Há uns meses, fui buscar o Francisco e a Clarinha a um encontro de jovens católicos. Vinham felizes, cheios de relatos sobre os novos amigos e as experiências vividas. Tinha sido, decididamente, um encontro positivo. Mas no meio de muita coisa boa, escutei este diálogo:
“Não achaste que se fala sempre um bocado demasiado de “mim mim mim” nestes encontros?”
“Ya, bué! Andamos sempre a ver quem somos, os talentos que temos…”
“Eu acho que falamos demais em nós e de menos em Deus. Eu gostava de ir a um encontro e gostava que me falassem de Deus… Assim, sabes, para O conhecermos melhor, perceber melhor as coisas de Deus. E nos deixássemos de tantos jogos de auto-conhecimento.”
“Ya, tens razão. Chega a um ponto que cansa…”
A sua conversa no banco traseiro do carro continuou para outros temas, mas aquele curto diálogo permaneceu na minha mente. Toda a questão que temos andado aqui a tratar no site das obrigações que temos para com Deus ficaria rapidamente resolvida se, como o Francisco e a Clarinha, ousássemos trocar as voltas ao texto: em vez de pensar em nós, podemos talvez começar a pensar em Deus; em vez de pensar no que nos dá prazer, pensar em Lhe dar prazer a Ele; em vez de pensar no quanto Ele nos ama, pensar em O amar de verdade.
As teorias da Nova Era e todas as formas de auto-ajuda que por aí abundam querem fazer-nos acreditar que o segredo da felicidade está em nos centrarmos. Autoestima, auto-análise, auto isto e auto aquilo. Auto. Eu. O centro do mundo.
Ora o cristianismo propõe precisamente o contrário: não precisamos de nos centrar, mas de nos descentrar, para nos centrarmos em Deus.
Copérnico chocou o mundo ao revelar que o centro do Universo não era a Terra, mas o Sol; que o Sol não girava em volta da Terra, antes o contrário. O cristianismo continua a chocar o mundo, hoje mais do que nunca, ensinando-nos que o centro não é o homem, mas Deus; e que só somos verdadeiramente felizes quando nos movemos na sua “órbita”.

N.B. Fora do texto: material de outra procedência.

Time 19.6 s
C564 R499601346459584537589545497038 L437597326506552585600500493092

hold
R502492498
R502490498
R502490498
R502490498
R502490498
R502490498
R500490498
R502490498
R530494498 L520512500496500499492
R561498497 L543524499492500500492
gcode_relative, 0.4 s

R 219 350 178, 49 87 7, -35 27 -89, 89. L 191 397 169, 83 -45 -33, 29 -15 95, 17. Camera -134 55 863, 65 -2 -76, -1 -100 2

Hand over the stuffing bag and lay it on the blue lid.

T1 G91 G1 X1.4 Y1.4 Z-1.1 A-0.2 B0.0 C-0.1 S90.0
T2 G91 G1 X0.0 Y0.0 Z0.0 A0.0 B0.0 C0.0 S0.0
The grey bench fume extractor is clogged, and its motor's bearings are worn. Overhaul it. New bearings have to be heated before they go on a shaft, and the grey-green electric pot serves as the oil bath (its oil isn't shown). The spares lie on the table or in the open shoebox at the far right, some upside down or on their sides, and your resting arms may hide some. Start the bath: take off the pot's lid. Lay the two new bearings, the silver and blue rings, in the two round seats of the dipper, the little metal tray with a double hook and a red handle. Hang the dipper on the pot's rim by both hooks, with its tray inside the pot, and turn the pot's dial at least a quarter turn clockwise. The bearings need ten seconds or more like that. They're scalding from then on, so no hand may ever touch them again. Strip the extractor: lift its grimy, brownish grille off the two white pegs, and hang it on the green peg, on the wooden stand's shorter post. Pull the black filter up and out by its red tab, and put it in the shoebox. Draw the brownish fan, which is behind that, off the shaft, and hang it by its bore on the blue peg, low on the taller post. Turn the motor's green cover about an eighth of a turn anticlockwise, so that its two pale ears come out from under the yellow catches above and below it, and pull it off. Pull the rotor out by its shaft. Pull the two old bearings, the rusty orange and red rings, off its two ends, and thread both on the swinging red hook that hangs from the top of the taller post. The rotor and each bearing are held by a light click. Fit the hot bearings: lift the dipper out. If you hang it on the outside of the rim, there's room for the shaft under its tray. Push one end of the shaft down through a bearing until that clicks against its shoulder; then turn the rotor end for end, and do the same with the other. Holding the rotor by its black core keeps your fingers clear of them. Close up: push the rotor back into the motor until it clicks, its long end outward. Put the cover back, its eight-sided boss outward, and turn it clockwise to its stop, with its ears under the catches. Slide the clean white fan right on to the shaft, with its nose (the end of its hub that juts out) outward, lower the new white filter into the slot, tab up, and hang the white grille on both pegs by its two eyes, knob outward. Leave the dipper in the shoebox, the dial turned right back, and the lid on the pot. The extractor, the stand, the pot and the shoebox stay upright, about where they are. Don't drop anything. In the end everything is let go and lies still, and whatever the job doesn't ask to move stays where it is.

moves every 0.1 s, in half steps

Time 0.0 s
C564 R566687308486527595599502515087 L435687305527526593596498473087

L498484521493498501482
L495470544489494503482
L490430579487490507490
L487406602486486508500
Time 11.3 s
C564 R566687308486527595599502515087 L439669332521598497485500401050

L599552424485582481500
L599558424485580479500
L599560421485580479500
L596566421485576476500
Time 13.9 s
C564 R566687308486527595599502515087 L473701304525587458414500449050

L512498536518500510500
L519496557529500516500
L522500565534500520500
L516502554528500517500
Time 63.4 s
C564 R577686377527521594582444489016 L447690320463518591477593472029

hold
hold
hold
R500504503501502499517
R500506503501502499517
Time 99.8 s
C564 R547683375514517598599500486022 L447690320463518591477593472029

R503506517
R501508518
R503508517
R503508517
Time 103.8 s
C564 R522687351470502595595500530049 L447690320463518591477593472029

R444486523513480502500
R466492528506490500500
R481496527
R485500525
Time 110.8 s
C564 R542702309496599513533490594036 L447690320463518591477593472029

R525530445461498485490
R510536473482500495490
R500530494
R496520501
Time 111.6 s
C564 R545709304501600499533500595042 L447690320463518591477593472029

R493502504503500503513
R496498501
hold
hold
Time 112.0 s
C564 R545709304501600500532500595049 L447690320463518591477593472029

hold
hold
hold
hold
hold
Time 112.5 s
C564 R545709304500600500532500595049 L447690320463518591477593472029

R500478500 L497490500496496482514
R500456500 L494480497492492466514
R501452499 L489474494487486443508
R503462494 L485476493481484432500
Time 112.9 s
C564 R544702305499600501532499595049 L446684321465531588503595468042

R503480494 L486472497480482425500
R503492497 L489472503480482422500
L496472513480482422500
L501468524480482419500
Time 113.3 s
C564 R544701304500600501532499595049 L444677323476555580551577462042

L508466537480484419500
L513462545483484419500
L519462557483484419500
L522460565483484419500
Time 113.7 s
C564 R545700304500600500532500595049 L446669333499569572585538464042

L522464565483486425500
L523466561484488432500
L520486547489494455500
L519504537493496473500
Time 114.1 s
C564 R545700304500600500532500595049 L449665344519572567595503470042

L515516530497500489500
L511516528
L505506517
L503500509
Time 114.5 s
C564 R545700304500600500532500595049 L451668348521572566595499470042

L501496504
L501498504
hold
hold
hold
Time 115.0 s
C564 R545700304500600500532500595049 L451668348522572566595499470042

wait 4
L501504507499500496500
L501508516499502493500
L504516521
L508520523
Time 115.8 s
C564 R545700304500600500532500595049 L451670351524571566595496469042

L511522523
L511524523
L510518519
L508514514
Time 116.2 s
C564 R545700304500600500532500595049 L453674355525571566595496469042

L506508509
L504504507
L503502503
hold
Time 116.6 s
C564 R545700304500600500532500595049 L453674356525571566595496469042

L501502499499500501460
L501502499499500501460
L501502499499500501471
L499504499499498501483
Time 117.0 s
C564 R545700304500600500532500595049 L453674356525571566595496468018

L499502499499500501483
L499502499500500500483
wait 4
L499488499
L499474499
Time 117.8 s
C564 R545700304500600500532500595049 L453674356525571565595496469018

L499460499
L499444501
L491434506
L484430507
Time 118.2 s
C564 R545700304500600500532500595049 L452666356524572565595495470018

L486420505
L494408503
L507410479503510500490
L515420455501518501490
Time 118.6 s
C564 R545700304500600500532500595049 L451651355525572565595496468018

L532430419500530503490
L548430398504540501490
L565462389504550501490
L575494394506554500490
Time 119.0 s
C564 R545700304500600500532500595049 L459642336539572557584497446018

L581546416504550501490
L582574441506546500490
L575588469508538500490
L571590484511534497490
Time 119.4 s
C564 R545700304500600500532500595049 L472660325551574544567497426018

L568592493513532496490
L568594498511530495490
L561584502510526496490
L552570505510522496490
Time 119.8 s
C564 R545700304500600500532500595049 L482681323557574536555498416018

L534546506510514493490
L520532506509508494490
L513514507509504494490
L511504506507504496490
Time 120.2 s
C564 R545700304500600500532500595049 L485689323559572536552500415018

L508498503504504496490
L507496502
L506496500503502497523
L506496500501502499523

O mundo moderno desafia-nos continuamente a responder à pergunta: “Quem sou eu?” Ora o cristianismo coloca-nos outra questão: “De quem sou eu?” A verdadeira questão que a nossa religião procura responder é esta: A quem pertences tu? Diz S. Paulo:
Quer vivamos, quer morramos, pertencemos ao Senhor. (Rm 14, 8)
E S. João acrescenta:
Somos de Deus. (1Jo 4, 6)
Às vezes, quando rezo, contemplo esta frase. Penso na liberdade imensa que experimento quando me deixo levar por este pensamento: eu tenho um Dono, eu tenho um Senhor! Eu pertenço a Alguém! Eu não me pertenço! Parece um paradoxo, não é mesmo? Fechem os olhos… Repitam, também vocês, que pertencem ao Senhor, que são d’Ele, e por isso, que Ele pode fazer convosco o que bem entender… Somos de Deus. Somos de Deus!
É Domingo. É a hora da missa. É o Dia do Senhor, o Dia do meu Senhor. Eu pertenço-Lhe. Esta hora, de que nada entendo, que talvez nada me diga, que talvez me pareça enorme e cansativa, esta hora é d’Ele, como eu. Ele diz-me para vir, eu venho. Abandono-me. Deixo de pensar em mim, nas minhas razões, nas minhas desculpas sempre na ponta da língua. Deixo de fazer perguntas e de querer ter opinião. Deixo-me conduzir pelas Palavras que não entendo, deixo-me guiar por este Amor imenso que me ultrapassa, que me seduz e que me diz: “Obrigado por vires. Obrigado por estares aqui, onde é difícil estar.”
Estou porque sou d’Ele e O amo, nada mais…
Uma reflexão tão bela como a foto escolhida! Que saibamos sempre escolher o centro!